When she started medical school at the UW in 2006, Margaret Towolawi was the only Black student in her entering class. She graduated in 2010, finished her family medicine residency training at the UW in 2013, and later worked at Swedish Richmond Beach Primary Care where she was the only Black doctor. Now, 15 years after completing her medical studies, she has opened one of the few Black-owned membership-based primary care practices in Washington.
She follows the direct primary care model (DCP), which is designed to provide a stronger, more trusting doctor-patient relationship and more personalized comprehensive care. Patients have more access to their doctors, with the added bonus of a monthly membership rate paid directly to the physician instead of the typical third-party payment model. This monthly payment model covers extended visits, labs, consultative services, care coordination and comprehensive care management. For those patients who pay expensive monthly insurance premiums, this model can create substantial savings.
Dr. Towolawi’s DPC model is centered around the American College of Lifestyle Medicine, which promotes prevention over pills through six main methods of treatment: restorative sleep; stress management; a plant-based, whole-food diet; regular physical activity; healthy social connections with others; and minimizing and avoiding risky substances like alcohol, drugs and tobacco.
After working in a major primary care setting for years, it was especially important to Towolawi that she operate in a way that empowered the patients by arming them with the tools to make better, healthier choices. She helps her patients eat healthier. Through her “Shop with Your Doc” program, she shares “Dr. T’s recipes” and does a “book of the quarter” for her patients. “It’s just really giving people the knowledge,” she says. “Knowledge is power.”
Towolawi resigned from Swedish in August of 2020 and opened Nurture Well Center less than a year later. Now, she is able to provide personalized care. Her appointments are one-hour long, which allows her to sit with each patient to get to the root of their issue. This also allows her to focus deeply on communities that are the most at risk.
According to the National Academy of Medicine, “racial and ethnic minorities receive lower-quality health care than white people—even when insurance status, income, age, and severity of conditions are comparable.” Towolawi has also worked telehealth urgent care shifts outside of her practice and has seen these disparities time and again.
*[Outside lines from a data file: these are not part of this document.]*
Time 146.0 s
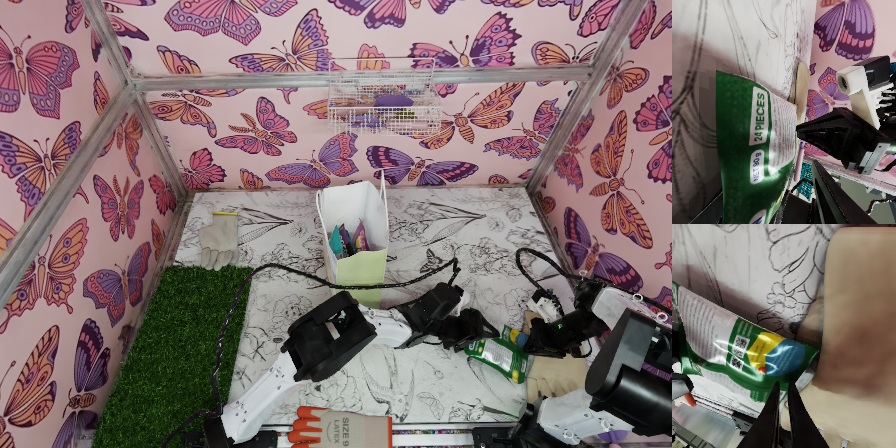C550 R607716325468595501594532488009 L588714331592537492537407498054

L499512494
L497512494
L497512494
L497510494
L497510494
Recently, an older Black man experiencing chest pain called Towolawi from an emergency room. “He and his wife were on the video call,” she says. “He said he’d been in the emergency room for six hours. No one had been communicating with him. He felt like he was not respected, not even offered a cup of water. He was using telehealth even though he was at a hospital emergency room because he felt he was not feeling heard or seen, and it just broke my heart.”
Towolawi opened her practice to address such disparities. While heartbreaking, experiences like her telehealth patient’s are not uncommon. She tells people to trust their guts: If something seems off, they should seek care elsewhere. “It’s something that happens far too often,” she says. She works to give them the tools to manage their situation or refers them to someone who can give them the care they deserve.
Towolawi says she hopes more people will consider direct primary care as an alternative to traditional care. She is also passionate about spreading the word about lifestyle medicine. Merging DPC and lifestyle medicine has allowed her to make the type of care she once dreamed about a reality .
In the October print issue of Viewpoint Magazine it was incorrectly stated that Dr. Towolawi opened the state’s first Black-owned primary care practice. In fact, she opened a direct primary care practice. Dr. Towolawi made it clear to us that direct primary care is a unique, membership-based model of delivering care.
Our apologies to Dr. Towolawi and the Black physicians who have opened primary care practices in Washington over the decades. We did not intend to ignore or erase their important contributions and impactful legacies. We regret the error and are sorry for any harm this may have caused.